In its draft IPO papers, Meesho disclosed that it was involved in arbitration proceedings with AWS in relation to invoices raised by them against services provided, which Meesho alleges were deficient.

Meesho alleges that AWS has initiated arbitration proceedings against the company before a three-person arbitral tribunal in New Delhi (the "Arbitral Tribunal") under the Arbitration and Conciliation Act, 1996, as amended, for alleged non-payment of invoices raised by AWS pursuant to a private pricing addendum ("PPA") dated February 25, 2022, executed between AWS and Meesho.

"... our Company has disputed the invoices raised by AWS, alleging deficiencies in the services provided by AWS. Further, our Company has also challenged the enforceability of the minimum commitment provisions under the PPA and the applicability of AWS's online customer terms and conditions," Meesho said.

The e-commerce company further disclosed that AWS has sought INR 127.45 crore (INR 1,274.5 million, USD 14.4 million).

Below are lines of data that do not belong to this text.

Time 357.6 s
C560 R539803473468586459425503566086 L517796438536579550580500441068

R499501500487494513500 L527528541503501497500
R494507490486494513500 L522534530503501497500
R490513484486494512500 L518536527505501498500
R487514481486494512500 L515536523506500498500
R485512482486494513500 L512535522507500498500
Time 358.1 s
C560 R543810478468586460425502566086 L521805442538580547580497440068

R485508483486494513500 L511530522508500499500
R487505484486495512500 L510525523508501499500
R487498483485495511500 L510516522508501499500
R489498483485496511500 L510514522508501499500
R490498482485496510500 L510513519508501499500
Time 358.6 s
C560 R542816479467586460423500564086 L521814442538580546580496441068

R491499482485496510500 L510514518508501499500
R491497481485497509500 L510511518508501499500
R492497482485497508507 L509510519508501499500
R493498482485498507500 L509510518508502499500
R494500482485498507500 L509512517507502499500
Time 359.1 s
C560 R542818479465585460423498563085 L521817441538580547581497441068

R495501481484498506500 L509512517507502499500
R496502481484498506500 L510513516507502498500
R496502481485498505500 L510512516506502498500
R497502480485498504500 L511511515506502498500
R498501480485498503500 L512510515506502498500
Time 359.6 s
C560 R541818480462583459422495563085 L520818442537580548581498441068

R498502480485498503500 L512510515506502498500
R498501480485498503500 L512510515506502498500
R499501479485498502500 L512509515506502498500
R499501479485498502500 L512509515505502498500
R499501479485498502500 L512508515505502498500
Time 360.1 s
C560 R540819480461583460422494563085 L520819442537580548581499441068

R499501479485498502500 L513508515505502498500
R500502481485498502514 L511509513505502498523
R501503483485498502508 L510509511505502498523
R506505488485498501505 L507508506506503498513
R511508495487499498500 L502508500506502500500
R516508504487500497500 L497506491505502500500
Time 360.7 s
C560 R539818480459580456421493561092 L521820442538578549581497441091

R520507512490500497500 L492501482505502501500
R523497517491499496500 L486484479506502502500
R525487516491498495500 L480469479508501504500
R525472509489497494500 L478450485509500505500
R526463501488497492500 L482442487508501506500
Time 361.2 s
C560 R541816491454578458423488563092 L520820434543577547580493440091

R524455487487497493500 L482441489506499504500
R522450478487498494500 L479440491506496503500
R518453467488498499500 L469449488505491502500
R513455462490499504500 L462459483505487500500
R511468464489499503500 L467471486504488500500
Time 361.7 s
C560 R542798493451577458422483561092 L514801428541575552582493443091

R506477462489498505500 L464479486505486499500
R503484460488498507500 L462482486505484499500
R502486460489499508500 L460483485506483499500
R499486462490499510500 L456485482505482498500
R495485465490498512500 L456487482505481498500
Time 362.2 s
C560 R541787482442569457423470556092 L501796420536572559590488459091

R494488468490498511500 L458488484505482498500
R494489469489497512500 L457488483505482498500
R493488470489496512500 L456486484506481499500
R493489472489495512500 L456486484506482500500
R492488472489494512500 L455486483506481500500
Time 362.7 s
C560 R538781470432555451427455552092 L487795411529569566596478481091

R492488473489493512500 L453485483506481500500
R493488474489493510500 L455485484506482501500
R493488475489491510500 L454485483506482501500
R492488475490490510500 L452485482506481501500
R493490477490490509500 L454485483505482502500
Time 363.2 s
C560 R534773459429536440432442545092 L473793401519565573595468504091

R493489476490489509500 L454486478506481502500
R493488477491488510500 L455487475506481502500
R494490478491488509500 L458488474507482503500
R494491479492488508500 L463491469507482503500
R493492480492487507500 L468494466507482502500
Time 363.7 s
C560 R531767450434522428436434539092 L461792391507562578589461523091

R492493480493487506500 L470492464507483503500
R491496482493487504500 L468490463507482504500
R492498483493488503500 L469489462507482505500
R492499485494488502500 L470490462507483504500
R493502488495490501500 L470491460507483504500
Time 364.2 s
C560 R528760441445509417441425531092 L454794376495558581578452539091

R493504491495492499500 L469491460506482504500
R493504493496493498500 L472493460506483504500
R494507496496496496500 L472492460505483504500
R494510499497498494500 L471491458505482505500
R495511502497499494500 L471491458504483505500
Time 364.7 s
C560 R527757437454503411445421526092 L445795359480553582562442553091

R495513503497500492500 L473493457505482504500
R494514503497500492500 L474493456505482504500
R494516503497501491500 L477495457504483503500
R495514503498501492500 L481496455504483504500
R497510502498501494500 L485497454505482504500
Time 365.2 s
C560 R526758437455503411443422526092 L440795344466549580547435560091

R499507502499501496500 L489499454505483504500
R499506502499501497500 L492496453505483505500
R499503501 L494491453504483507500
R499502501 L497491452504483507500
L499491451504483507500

In response, Meesho filed a statement of defense and counterclaim on January 31, 2025, with the Arbitral Tribunal. Meesho's counter petition seeks dismissal of AWS's claims and also counterclaims amounting to INR 86.49 crore (INR 864.9 million). Meesho says this counterclaim includes losses incurred from business disruption and inadequate AWS support, salary costs caused by migrating from AWS services, and associated interest and costs.

Entrepreneur India has reached out to Meesho for more details. We will incorporate their inputs as soon as we hear from them.

"We can't comment on an ongoing dispute," said an AWS spokesperson.

Rumbles in the Cloud

Amazon's AWS has a huge presence in the global cloud market. According to Statista, it had nearly 30% of the market share as of the second quarter of 2025, much higher than Microsoft Azure (nearly 20%) and Google Cloud (nearly 13%). The big three together hold more than 60% of the global market.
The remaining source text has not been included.